You ought to feel pretty disgusted. You just inflicted a most terrible amount of physical and psychological torment on a fellow human being who did not deserve it. You added one more number to the roughly 90,000 reported rapes that occur each year. Yet you will most likely get away with it. Only 25% of the time arrests are made in response to a reported rape, about 22,500 people. About 200 of those people will get convicted according to Department of Justice statistics. That is .8%. Not 8%. Less than one percent of those arrested for rape will be convicted.
Between 15 and 20 percent of women admit to being raped. Not sexually harassed or assaulted. Raped. That means as many as one in five women will be raped in their lives. You probably don’t know who they are, but you certainly know more than one woman who has been raped. Just this past April, the College of Charleston baseball team got away with gang-rape.

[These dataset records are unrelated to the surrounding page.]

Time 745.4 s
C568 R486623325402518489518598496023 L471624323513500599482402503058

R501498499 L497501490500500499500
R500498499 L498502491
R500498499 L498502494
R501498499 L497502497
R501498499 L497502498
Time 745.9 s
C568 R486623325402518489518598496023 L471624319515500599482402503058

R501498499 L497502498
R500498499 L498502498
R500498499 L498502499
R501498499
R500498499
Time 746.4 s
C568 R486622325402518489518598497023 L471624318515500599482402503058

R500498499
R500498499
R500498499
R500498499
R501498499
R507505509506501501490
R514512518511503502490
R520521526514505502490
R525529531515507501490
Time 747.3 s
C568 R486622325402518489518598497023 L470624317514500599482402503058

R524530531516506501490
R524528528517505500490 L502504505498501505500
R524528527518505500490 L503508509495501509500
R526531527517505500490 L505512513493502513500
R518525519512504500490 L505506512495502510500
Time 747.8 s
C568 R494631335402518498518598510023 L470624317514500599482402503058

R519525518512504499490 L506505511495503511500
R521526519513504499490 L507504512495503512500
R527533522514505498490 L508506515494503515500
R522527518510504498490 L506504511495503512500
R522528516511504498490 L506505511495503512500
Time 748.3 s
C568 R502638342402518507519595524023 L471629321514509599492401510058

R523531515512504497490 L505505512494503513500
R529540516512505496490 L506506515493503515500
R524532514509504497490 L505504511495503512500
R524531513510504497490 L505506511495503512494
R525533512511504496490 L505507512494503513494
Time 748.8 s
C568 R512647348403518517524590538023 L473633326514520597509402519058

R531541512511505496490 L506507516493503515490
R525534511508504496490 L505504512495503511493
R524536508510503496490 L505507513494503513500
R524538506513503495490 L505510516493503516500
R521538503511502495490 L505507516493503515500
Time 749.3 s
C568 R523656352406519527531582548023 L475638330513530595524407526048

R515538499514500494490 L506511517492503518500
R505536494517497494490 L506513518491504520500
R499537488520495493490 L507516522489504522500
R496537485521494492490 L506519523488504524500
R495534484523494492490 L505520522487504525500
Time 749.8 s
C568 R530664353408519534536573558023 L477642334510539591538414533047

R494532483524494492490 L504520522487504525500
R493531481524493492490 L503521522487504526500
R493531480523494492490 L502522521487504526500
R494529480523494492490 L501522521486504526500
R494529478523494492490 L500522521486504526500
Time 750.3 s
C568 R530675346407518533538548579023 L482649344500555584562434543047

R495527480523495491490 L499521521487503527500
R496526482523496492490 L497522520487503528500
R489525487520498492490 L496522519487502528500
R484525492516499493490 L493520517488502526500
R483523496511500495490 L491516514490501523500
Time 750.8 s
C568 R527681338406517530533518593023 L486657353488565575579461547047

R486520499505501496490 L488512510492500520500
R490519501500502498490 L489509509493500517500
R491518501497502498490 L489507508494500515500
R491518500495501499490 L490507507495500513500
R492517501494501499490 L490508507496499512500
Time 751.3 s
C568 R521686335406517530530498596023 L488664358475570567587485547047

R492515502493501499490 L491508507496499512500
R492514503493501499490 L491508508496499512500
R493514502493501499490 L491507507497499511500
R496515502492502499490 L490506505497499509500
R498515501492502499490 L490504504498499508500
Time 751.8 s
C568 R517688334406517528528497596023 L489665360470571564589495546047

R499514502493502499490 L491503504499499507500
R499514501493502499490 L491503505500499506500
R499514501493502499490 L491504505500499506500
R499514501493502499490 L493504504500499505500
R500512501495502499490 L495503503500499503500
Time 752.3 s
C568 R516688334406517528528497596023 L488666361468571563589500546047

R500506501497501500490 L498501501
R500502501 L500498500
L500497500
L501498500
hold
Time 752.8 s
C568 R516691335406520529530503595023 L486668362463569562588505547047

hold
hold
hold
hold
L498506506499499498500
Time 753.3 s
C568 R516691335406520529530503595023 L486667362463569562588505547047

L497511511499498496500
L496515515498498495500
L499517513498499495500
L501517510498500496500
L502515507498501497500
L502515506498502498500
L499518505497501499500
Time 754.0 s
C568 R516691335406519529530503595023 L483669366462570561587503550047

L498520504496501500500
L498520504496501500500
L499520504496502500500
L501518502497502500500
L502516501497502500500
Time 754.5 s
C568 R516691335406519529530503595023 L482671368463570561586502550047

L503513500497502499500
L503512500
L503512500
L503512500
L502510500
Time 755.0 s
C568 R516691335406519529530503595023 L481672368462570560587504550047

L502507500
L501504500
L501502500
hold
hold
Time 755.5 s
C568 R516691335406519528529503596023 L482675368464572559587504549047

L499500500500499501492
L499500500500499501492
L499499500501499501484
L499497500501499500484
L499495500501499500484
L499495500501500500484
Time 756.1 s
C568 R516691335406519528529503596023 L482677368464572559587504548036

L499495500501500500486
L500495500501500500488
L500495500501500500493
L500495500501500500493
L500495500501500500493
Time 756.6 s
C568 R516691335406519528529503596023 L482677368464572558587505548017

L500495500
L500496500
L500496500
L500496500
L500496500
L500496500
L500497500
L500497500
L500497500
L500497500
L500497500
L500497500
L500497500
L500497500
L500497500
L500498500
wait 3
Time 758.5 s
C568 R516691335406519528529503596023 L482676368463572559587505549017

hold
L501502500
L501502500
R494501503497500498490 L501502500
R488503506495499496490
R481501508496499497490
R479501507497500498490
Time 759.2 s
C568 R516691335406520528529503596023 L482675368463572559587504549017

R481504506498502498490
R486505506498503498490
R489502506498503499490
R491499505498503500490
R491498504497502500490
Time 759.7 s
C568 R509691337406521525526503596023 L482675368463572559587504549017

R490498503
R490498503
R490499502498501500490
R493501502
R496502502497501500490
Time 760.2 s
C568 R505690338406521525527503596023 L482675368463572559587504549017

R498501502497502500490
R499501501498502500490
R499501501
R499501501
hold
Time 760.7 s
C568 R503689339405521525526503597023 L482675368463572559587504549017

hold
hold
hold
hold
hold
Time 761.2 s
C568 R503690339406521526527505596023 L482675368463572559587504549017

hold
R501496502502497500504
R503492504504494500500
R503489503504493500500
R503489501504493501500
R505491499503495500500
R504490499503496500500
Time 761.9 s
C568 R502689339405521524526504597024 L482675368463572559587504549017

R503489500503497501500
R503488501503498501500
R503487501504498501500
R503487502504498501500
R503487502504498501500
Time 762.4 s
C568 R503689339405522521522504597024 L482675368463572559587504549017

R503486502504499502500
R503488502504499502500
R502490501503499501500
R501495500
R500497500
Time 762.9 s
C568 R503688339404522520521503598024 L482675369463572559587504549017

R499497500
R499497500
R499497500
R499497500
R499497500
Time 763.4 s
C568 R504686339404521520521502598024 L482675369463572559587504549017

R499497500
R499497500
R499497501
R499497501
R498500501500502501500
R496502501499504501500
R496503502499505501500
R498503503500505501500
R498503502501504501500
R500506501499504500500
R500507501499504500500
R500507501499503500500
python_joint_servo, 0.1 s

The girl was clearly raped by at least one individual, if not more. Yet the College refused to allow outside police forces handle the investigation, and those who did were clearly not trained to handle it. No one was arrested. One student was expelled. Now google Stuebenville, if you haven’t already. Apparently successful sports teams are more important than justice for rape victims. So I ask you, is this evidence of a just and free society?
We supposedly live in a free country, yet women cannot do the same things as men and feel safe. And as men, we don’t want to even think about rape. The unspoken consensus seems to be that they secretly want it even when they act like they don’t. Or we point to the rare false accusation that gets a ton of media attention (Duke Lacrosse and Kobe Bryant) as evidence that rape is not that big of a problem. No means yes, we even joke sometimes. I asked a fellow student once, “When do you stop?” “When they call the police,” he responded. He was joking… I think. These statistics and stories point to a larger issue in our society. Rape is a forgotten problem, hushed up and shoved under the rug. It transcends race and class, the traditional markers that divide crime. Gun violence is usually a minority crime. Theft is a poor crime. Drug crimes are a poor and minority issue. Rape cannot be easily compartmentalized and no simplified solutions can be blathered about in the media so we ignore it. But it is a serious and pressing problem for a country that considers itself an international leader in human rights. We condemn the treatment of women in the Middle East and India yet our own justice system and culture does so little for sexual victims in our own country.
Indeed, it reveals that we still live in a chauvinistic patriarchy. It is easy to make fun of Women and Gender Studies majors for their demands for political correct terminology and sometimes pathological hatred of men. I took a Human Sexuality Course once that should have been called “Why men can only barely suppress their urge to anally rape every female they see.” But people must recognize that every woman is a victim, at the very least, of sexual harassment throughout their lives. Then their anger should become understandable. Men have physically controlled and abused women in Western society since the dawn of civilization. But that doesn’t make it right, especially now that we advanced to a point at which we consider all people equal. I hate to say that we should stop making rape jokes, but maybe it really does evidence that men consider rape (in certain circumstance) an acceptable or inevitable behavior, such as we do with murder. Yet are we constantly arguing over ways to reduce murder rates. Where is this discussion in relation to rape?